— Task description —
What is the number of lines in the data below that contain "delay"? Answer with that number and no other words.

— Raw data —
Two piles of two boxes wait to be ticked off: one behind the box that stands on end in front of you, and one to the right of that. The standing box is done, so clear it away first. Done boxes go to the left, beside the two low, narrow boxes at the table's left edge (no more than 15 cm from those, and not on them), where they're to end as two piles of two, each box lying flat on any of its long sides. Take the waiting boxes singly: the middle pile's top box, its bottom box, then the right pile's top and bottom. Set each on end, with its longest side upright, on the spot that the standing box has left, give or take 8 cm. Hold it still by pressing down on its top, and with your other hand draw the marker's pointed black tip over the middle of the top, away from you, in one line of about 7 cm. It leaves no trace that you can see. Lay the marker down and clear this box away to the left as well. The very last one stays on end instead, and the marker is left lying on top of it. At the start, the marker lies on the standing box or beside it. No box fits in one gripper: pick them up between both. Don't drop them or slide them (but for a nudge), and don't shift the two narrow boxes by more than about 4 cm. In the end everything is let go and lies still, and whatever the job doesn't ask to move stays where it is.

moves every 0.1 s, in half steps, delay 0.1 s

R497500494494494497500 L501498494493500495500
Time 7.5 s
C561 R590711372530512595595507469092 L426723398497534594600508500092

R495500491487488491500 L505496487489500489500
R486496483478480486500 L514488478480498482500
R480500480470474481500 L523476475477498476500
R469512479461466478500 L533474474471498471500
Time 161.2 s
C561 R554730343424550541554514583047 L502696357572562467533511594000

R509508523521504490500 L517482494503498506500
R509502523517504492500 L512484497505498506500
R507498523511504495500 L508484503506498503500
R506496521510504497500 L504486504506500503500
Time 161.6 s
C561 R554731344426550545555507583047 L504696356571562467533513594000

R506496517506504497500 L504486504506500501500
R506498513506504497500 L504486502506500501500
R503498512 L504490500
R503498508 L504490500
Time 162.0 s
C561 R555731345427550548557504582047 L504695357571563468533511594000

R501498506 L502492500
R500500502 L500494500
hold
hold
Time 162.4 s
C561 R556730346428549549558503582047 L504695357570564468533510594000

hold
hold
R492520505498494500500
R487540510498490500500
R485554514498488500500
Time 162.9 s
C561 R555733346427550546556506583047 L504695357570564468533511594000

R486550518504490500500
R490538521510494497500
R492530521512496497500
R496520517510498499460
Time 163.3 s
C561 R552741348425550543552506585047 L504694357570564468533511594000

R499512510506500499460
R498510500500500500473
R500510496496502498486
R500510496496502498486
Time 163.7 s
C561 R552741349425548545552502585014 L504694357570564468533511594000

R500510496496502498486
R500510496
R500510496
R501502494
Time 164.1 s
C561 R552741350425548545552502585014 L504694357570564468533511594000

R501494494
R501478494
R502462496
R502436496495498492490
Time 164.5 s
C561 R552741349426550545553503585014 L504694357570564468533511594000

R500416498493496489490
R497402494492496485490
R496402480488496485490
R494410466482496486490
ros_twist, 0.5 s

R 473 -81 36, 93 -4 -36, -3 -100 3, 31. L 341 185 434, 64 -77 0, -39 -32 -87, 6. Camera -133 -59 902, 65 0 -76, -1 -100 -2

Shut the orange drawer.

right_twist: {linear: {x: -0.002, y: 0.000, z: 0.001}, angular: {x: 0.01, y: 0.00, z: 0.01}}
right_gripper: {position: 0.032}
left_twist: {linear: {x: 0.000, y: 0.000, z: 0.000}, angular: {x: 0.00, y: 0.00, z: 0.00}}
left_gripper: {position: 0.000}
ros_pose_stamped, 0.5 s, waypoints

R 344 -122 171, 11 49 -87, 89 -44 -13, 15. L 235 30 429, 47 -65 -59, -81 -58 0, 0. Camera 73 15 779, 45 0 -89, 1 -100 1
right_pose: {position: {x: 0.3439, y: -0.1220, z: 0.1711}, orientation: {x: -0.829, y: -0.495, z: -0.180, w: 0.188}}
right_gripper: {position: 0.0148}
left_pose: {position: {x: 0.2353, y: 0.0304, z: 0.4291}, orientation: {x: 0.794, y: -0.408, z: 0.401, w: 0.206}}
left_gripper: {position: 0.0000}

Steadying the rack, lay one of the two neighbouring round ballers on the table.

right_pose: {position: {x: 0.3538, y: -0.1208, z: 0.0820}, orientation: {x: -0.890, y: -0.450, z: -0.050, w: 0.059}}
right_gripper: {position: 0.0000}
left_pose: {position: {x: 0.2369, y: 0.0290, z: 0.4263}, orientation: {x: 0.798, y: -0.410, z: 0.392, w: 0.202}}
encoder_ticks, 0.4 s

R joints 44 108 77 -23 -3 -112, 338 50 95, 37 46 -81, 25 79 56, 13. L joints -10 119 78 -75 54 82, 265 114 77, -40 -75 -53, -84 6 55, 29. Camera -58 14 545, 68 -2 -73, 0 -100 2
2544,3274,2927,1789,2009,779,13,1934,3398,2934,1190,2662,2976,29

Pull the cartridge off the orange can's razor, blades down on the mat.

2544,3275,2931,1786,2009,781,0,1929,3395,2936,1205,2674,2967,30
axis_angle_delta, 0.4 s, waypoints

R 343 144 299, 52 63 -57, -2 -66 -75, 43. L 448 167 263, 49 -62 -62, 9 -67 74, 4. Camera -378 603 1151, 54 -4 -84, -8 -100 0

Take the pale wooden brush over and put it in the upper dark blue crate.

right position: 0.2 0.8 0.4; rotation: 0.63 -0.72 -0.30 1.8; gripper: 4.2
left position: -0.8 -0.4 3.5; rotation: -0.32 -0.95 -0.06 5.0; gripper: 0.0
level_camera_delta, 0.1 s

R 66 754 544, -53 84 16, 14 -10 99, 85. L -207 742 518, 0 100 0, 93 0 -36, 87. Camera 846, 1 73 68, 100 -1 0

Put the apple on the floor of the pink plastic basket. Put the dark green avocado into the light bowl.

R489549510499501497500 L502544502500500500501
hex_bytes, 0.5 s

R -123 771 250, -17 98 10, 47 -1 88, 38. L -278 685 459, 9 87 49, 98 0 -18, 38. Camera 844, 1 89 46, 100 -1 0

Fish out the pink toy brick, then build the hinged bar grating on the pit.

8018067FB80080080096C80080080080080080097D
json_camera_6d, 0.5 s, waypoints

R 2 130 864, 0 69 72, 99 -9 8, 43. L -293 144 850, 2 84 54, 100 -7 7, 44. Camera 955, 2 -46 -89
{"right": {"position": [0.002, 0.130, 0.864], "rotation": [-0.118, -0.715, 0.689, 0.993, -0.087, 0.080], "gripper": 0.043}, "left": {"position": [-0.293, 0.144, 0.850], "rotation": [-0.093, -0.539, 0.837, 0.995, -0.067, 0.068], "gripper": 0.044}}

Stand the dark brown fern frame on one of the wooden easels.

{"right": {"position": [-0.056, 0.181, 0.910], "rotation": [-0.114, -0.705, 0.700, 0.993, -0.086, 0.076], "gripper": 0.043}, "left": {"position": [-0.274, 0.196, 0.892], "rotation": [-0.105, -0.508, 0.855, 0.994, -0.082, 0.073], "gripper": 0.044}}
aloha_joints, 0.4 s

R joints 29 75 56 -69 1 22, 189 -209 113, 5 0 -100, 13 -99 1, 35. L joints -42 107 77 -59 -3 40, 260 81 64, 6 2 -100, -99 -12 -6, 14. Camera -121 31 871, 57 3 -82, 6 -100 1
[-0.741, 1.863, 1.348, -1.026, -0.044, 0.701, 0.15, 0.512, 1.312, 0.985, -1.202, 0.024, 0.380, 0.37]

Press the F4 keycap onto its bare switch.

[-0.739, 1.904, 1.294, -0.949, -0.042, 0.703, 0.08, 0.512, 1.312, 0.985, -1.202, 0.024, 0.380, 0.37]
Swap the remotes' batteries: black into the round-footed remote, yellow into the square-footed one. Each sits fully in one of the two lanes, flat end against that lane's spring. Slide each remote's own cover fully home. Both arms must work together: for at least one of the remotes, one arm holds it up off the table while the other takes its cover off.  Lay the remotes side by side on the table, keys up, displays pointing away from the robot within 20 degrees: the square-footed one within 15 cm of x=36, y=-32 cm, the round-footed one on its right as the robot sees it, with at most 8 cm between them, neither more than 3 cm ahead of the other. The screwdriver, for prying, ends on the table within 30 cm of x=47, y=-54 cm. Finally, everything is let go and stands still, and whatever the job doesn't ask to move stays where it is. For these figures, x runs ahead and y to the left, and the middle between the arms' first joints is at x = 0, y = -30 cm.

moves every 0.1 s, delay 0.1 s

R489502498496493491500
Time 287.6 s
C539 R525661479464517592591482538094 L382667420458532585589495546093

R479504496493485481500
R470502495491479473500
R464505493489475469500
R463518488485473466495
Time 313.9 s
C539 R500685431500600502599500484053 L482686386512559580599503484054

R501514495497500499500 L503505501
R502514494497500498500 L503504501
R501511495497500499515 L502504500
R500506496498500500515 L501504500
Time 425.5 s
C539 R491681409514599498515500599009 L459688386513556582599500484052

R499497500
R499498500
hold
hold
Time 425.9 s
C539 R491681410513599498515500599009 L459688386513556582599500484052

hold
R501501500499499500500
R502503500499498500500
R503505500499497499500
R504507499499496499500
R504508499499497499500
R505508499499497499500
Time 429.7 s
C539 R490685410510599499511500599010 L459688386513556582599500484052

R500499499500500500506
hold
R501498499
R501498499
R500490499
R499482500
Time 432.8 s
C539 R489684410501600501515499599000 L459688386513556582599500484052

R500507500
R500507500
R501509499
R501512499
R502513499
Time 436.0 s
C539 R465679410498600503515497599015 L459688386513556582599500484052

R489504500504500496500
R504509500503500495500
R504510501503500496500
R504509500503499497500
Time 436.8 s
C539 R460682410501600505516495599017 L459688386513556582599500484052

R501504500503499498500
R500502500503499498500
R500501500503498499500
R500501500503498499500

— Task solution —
2